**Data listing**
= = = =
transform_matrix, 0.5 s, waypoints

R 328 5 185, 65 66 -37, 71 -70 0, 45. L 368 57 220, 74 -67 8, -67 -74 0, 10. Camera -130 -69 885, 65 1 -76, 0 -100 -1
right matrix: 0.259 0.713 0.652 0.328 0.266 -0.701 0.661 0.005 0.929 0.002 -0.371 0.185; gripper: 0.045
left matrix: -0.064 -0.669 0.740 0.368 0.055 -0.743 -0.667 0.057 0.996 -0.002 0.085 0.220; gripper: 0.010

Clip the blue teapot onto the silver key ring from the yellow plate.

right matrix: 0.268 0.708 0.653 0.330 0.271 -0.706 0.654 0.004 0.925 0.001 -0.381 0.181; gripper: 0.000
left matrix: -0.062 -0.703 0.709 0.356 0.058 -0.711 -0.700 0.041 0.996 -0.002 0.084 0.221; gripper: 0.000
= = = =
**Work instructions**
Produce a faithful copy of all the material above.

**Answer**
transform_matrix, 0.5 s, waypoints

R 328 5 185, 65 66 -37, 71 -70 0, 45. L 368 57 220, 74 -67 8, -67 -74 0, 10. Camera -130 -69 885, 65 1 -76, 0 -100 -1
right matrix: 0.259 0.713 0.652 0.328 0.266 -0.701 0.661 0.005 0.929 0.002 -0.371 0.185; gripper: 0.045
left matrix: -0.064 -0.669 0.740 0.368 0.055 -0.743 -0.667 0.057 0.996 -0.002 0.085 0.220; gripper: 0.010

Clip the blue teapot onto the silver key ring from the yellow plate.

right matrix: 0.268 0.708 0.653 0.330 0.271 -0.706 0.654 0.004 0.925 0.001 -0.381 0.181; gripper: 0.000
left matrix: -0.062 -0.703 0.709 0.356 0.058 -0.711 -0.700 0.041 0.996 -0.002 0.084 0.221; gripper: 0.000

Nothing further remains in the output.